Radioembolization (Yttrium-90) is very similar to chemoembolization but with the use of radioactive microspheres. This is a newer and innovative technique combines embolization with radiation therapy. This is done by injecting small radioactive glass-beads (called microspheres) into the hepatic artery. This therapy is used to treat unresectable (inoperable) liver cancer, and cancers that metastasize to the liver from other parts of the body, such as the colon, lungs, breast or pancreas. This treatment is frequently used in patients with multiple liver tumors. Radioembolization is a palliative, not a curative, treatment-but patients benefit by extending their lives and improving their quality of life. Microspheres radiation therapy is delivered to a tumor through a catheter that the physician guides into the hepatic artery, the liver’s main blood vessel. The physician then inserts the microspheres directly through the catheter into the tumor’s blood supply. Once infused, the beads lodge in the blood vessels near the tumor, where they give off small amounts of radiation to the tumor site for several days. This radiation travels a very short distance, so its effects are limited mainly to the tumor.

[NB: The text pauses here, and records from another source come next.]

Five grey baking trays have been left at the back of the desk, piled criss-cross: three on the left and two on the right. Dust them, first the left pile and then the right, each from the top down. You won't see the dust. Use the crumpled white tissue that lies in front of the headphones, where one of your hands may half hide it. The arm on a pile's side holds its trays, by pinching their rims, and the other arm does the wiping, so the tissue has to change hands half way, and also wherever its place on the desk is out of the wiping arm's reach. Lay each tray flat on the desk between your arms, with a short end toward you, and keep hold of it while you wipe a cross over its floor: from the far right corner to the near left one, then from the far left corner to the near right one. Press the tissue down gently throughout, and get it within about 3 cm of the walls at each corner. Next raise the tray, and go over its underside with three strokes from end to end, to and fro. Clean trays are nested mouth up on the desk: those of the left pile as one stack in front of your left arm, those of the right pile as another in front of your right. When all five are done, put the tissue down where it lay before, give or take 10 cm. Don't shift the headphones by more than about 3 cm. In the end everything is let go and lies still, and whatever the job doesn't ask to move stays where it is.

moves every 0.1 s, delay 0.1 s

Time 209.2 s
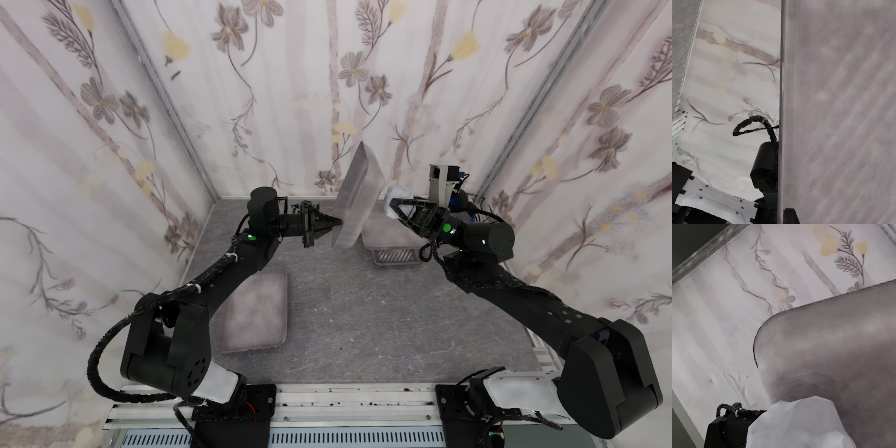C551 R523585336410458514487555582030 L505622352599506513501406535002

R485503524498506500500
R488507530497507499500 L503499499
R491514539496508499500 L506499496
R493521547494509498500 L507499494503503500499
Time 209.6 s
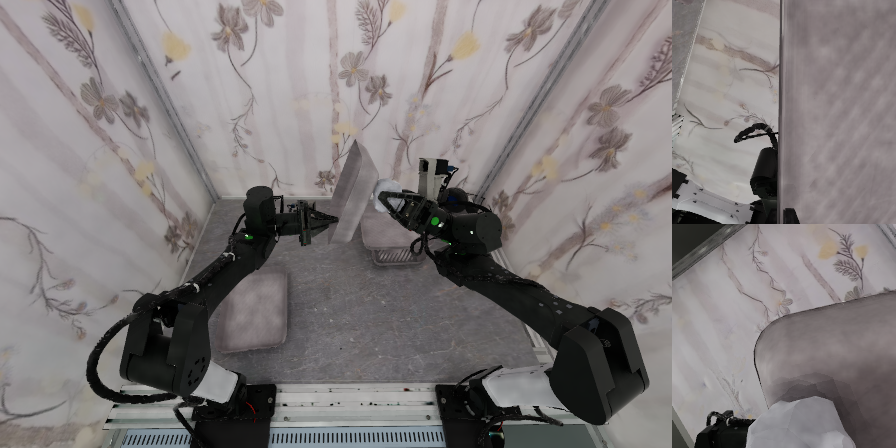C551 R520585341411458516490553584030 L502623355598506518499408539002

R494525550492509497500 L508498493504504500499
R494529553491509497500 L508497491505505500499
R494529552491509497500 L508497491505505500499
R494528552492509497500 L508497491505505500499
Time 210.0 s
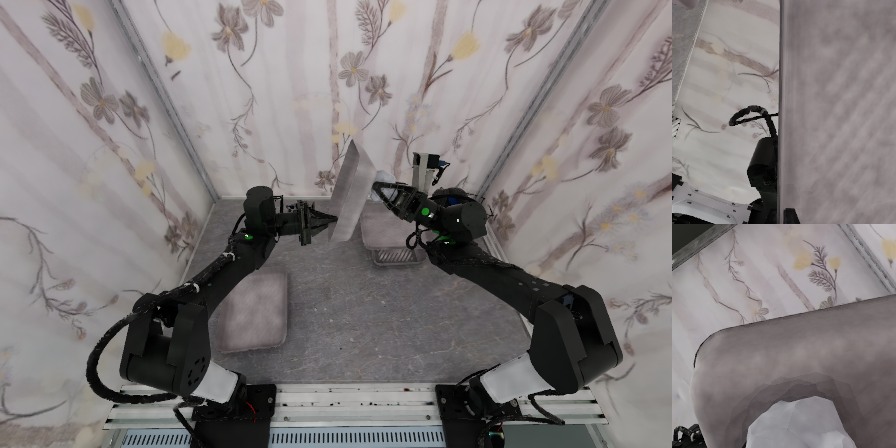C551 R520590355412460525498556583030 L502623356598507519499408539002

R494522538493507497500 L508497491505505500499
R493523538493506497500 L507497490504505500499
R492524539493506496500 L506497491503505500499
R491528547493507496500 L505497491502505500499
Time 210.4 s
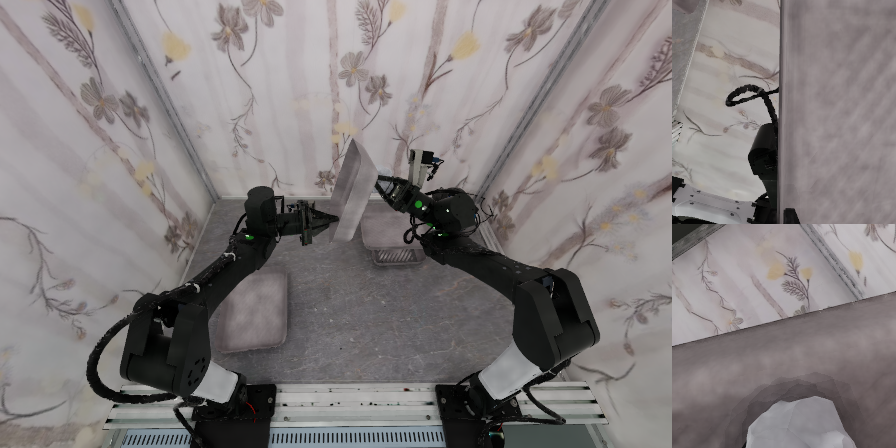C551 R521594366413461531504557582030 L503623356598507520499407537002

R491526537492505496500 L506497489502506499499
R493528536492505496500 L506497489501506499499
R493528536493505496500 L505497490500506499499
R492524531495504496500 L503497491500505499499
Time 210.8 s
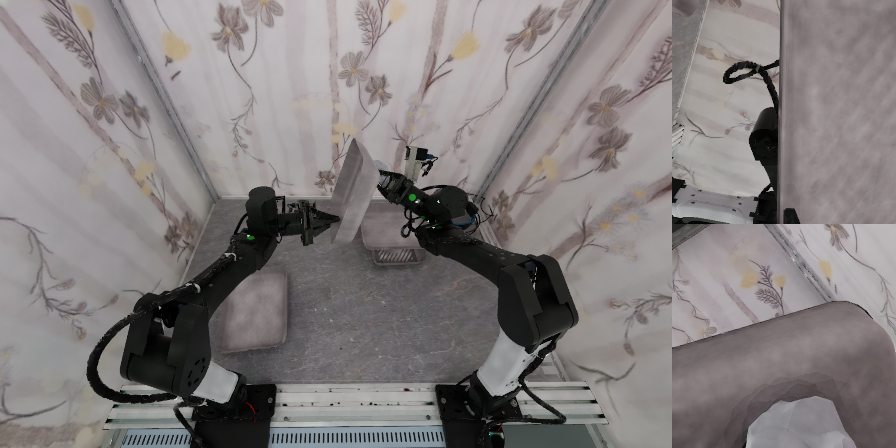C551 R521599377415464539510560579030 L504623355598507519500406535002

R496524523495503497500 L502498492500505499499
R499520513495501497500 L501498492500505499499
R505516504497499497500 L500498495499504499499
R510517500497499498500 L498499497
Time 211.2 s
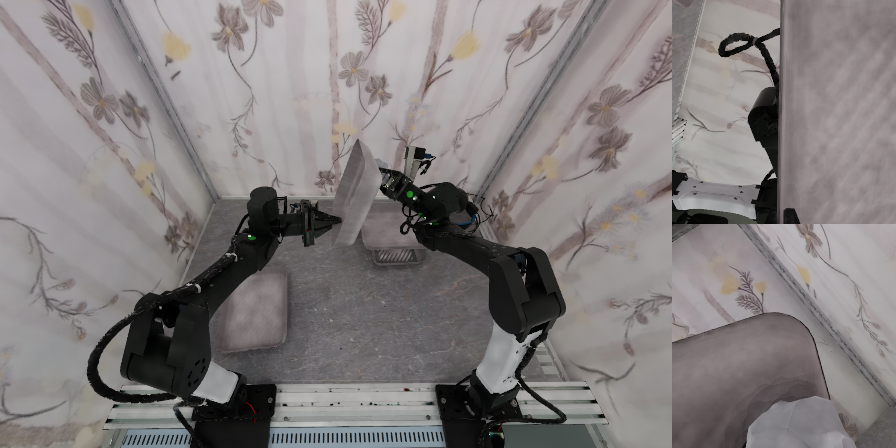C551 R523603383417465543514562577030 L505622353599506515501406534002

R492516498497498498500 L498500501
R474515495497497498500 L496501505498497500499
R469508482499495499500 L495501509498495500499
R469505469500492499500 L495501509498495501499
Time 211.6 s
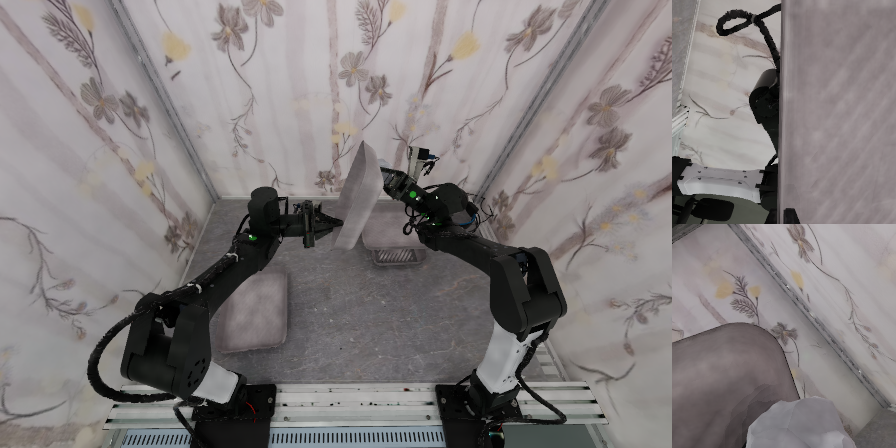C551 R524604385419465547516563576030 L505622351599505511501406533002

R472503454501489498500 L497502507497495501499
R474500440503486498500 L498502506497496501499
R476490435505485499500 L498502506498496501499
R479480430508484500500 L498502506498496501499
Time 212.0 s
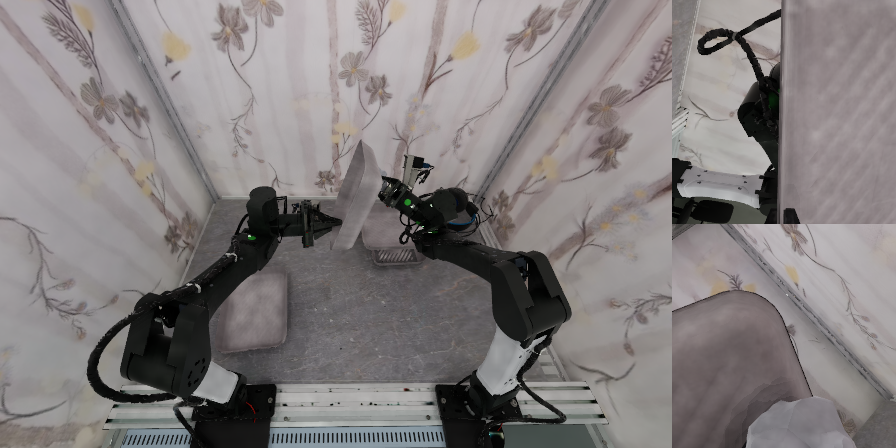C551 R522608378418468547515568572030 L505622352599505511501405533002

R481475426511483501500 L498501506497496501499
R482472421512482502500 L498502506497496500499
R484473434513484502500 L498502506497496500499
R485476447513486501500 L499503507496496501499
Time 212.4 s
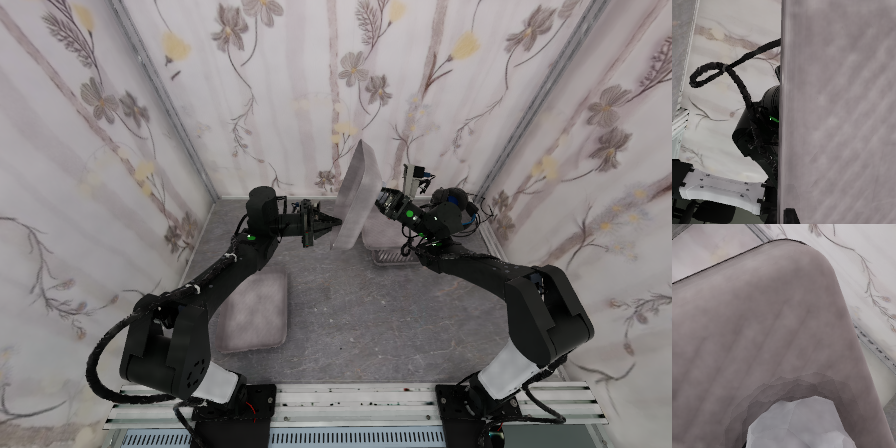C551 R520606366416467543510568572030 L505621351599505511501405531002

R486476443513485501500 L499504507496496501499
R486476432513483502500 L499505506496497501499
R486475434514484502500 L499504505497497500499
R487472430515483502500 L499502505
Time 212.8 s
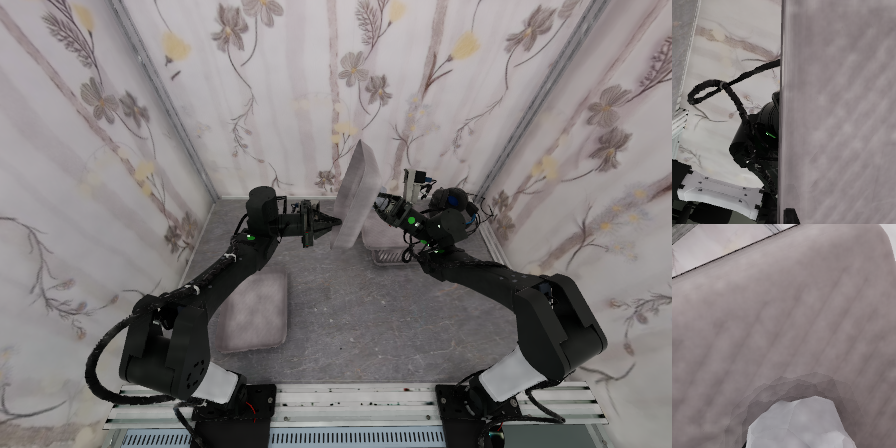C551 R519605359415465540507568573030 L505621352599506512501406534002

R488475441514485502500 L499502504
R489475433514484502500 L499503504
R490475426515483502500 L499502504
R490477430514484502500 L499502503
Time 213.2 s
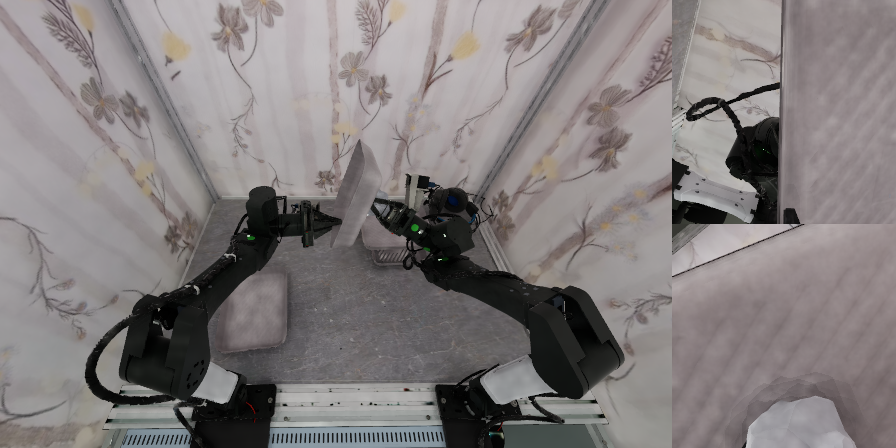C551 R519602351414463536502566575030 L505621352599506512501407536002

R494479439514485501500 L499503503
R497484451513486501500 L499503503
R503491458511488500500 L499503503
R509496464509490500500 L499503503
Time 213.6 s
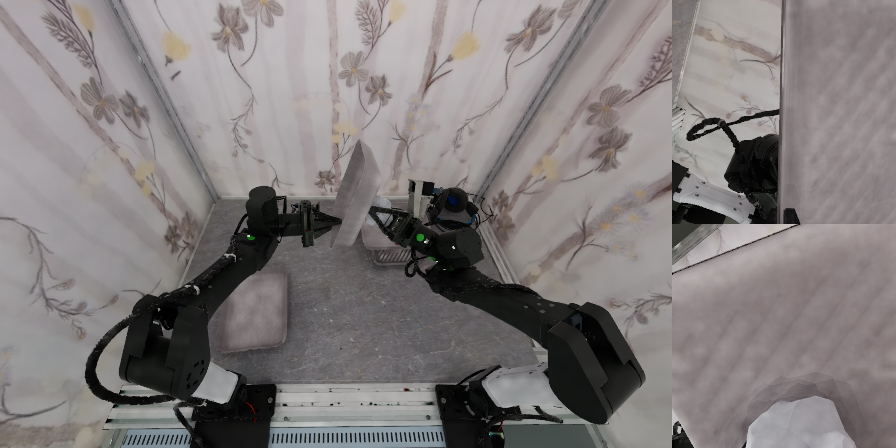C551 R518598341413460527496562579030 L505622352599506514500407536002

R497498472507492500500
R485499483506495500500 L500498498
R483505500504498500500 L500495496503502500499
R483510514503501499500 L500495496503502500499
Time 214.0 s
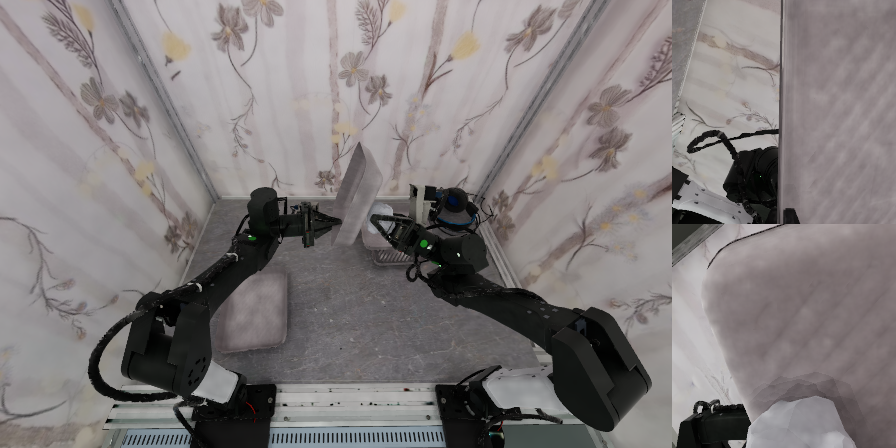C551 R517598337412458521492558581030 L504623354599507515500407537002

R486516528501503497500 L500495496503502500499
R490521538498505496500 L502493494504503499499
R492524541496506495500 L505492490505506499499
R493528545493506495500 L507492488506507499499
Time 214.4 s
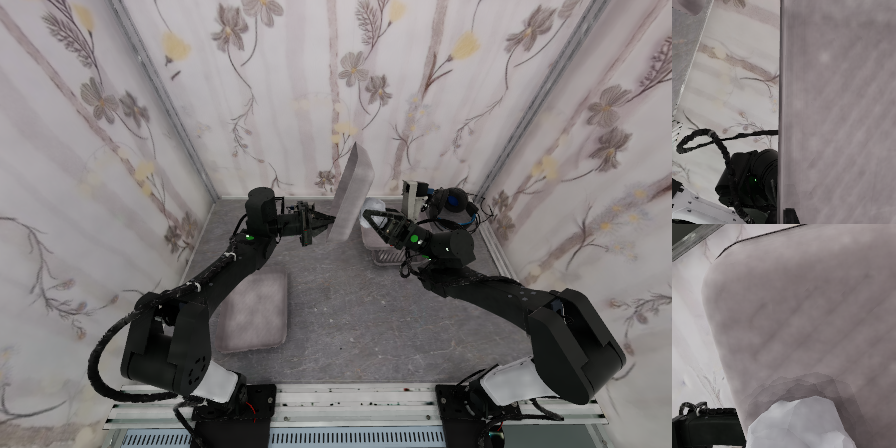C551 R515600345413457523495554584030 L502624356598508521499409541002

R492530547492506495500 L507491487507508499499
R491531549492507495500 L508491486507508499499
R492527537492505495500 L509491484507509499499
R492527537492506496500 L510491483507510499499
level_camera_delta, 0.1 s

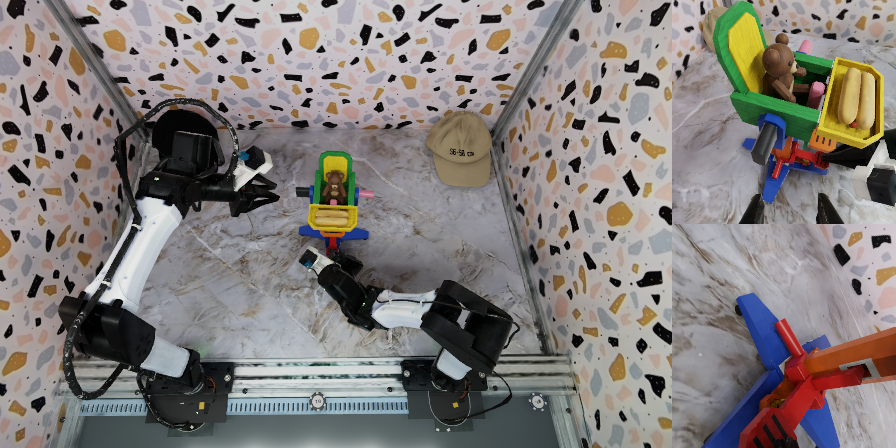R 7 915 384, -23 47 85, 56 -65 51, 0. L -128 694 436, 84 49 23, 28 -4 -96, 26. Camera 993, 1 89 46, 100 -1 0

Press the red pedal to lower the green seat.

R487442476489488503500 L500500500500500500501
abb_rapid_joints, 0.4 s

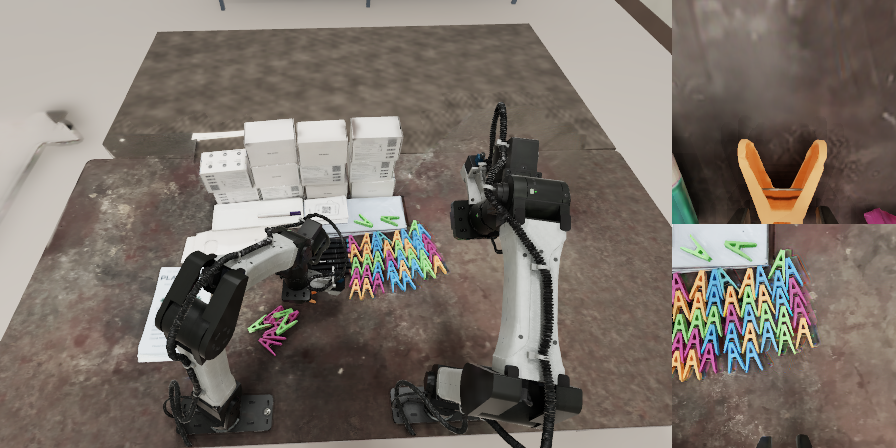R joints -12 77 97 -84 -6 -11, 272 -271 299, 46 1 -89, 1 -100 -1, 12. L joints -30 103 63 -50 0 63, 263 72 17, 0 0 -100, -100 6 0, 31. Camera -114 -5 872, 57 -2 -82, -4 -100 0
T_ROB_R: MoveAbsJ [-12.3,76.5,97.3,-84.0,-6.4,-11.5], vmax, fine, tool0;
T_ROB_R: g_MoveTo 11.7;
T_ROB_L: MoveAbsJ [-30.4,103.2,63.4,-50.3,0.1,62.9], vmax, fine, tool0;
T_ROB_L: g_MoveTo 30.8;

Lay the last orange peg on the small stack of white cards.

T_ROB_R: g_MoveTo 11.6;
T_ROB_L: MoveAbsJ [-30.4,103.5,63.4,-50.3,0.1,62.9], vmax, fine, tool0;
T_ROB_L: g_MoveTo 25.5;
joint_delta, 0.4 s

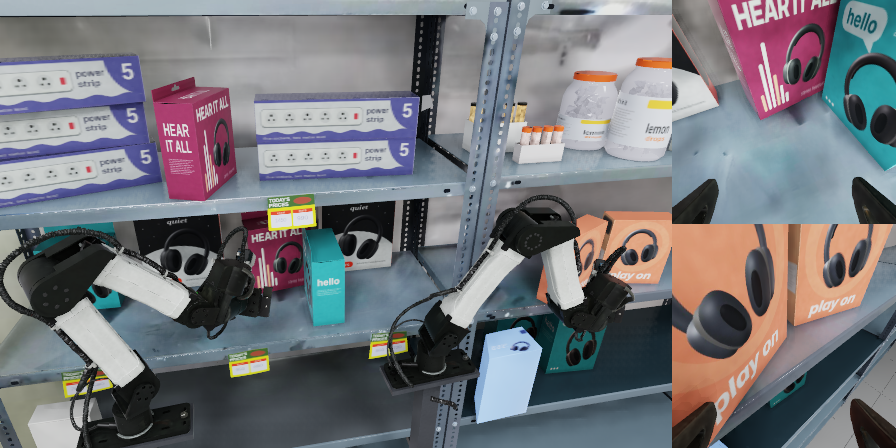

Radioembolization requires two short visits to the hospital. The first procedure is 2-3 hours and is aimed at decreasing complications. This procedure entails “mapping” out the anatomy of the arteries to the liver by injecting contrast in the liver arteries through a catheter from the groin. Any arteries that are not feeding directly to the liver are blocked with tiny coils to prevent the radioactive beads from floating to areas outside the liver. During the first procedure a “test dose” of radiation is directly infused into the liver artery that does not injure the tumor or the liver, but it assures the radiation does flow into the tumor and remains there. If the “test dose” of radioactive beads flow through the tumor and into the body, this test will demonstrate it. Approximately one week after the first “mapping” procedure and test radiation dose, the treatment dose of radiation is given. Neither requires a long recovery or bed rest, at home or in the hospital. There are fewer side effects from this treatment compared to standard cancer treatments, with the main one being fatigue for seven to 10 days. Radioembolization is not right for every patient. For example, patients with poor liver function or cancer outside of the liver might not be candidates for this procedure.